The outline of a surfboard is a major influence in how your board performs, and also assists in classifying which design type it is called. The outline refers to the shape of your board, or the result of rail lines coming together to direct water flow. This shape then interacts with variances in noses and tails. This outline will then determine how the board performs in terms of hold, turns, and speed.In general, board outlines fit under the three categories of: parallel, curved or hybrid.


A parallel outline is more stable in a straight line, and is mostly utilised in boards that want long, drawn out turns. It’s not uncommon to see this outline in logs and fishes, such as the Diverse Style Commander, because the shape has more surface area on the underside of the board.

Strong parallel lines allow a rider to stand in the middle of the board, which is ideal for longboards.
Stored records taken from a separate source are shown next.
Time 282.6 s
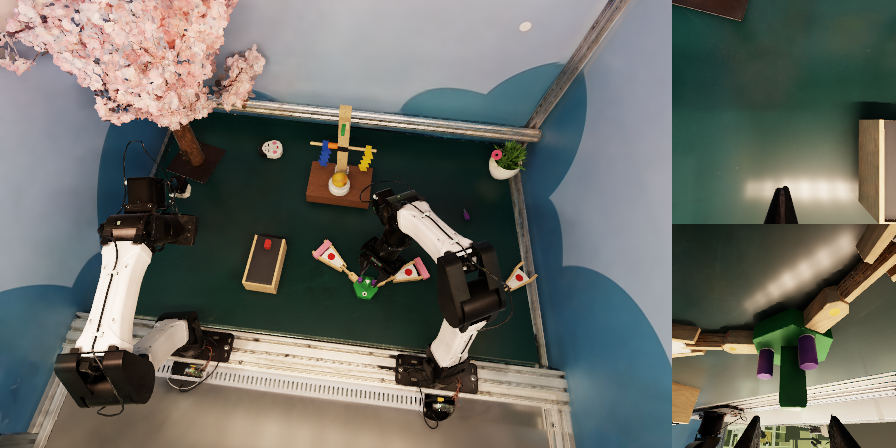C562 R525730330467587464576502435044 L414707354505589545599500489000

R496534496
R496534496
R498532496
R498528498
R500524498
However, it can have negative effects on shortboards because it decreases the boards ability to turn tightly in the pocket.


A curved outline refers to the continuous curved shape from nose to tail, which is commonly found in shortboards, such as the Dahlberg Rocket Rod. A curved outline is ideal for creating tighter turns as they are less stiff than a parallel. This outline is often combined with a lower or flatter rockers.
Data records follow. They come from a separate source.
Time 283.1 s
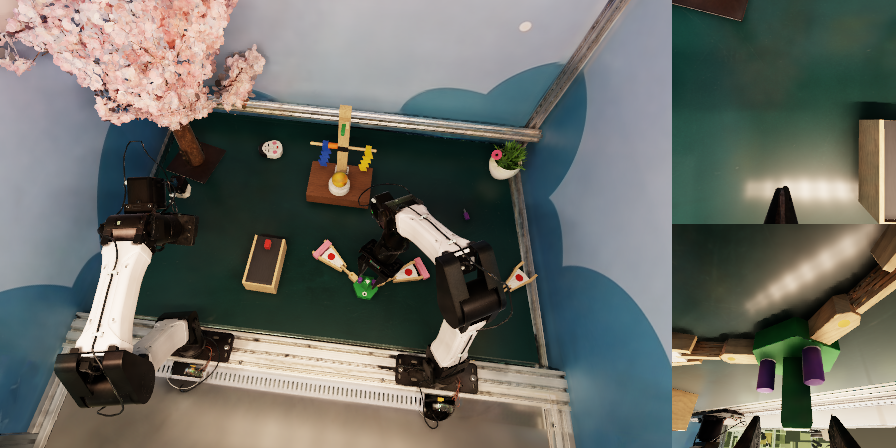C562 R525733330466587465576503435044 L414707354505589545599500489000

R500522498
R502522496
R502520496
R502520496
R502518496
The hip on a surfboard refers to the pronounced curve in the rail line commonly placed in line with the front fins.
This assists in carrying a wider outline forward without having such a wide tail block.
Commonly found on small wave boards (grovellers) that carry more surface area overall than a performance shape, resulting in a board that paddles well but can still be thrown around and put on rail with ease.



A hybrid outline is a board that features both curves and parallels throughout its overall shape. A general example is a board that features strong parallel lines through the widest point, which then moves into curves throughout the nose and tail, as seen in the Diverse Astral Tracer.

A hybrid outline creates versatility, with curves that guide you through turns, but lines that provide you with speed.

There are so many elements that affect a boards performance. It is the combination of these elements to get the desired effects you are looking for in a board that is the trick.

Surfboard shapers have to think about how each of these elements work on their own in order to combine them with others to get the results they are looking for. A curvier outline combined with a flat rocker gets a board that is fast yet turns well. And in that particular case, those are only two of the many other elements that will be in that particular board. Different concave configurations, the overall width of the board, the general nose and tail shape, the thickness and foam distribution, surfboard volume and many more all contribute.

That’s what makes surfboards and surfboard design so amazing.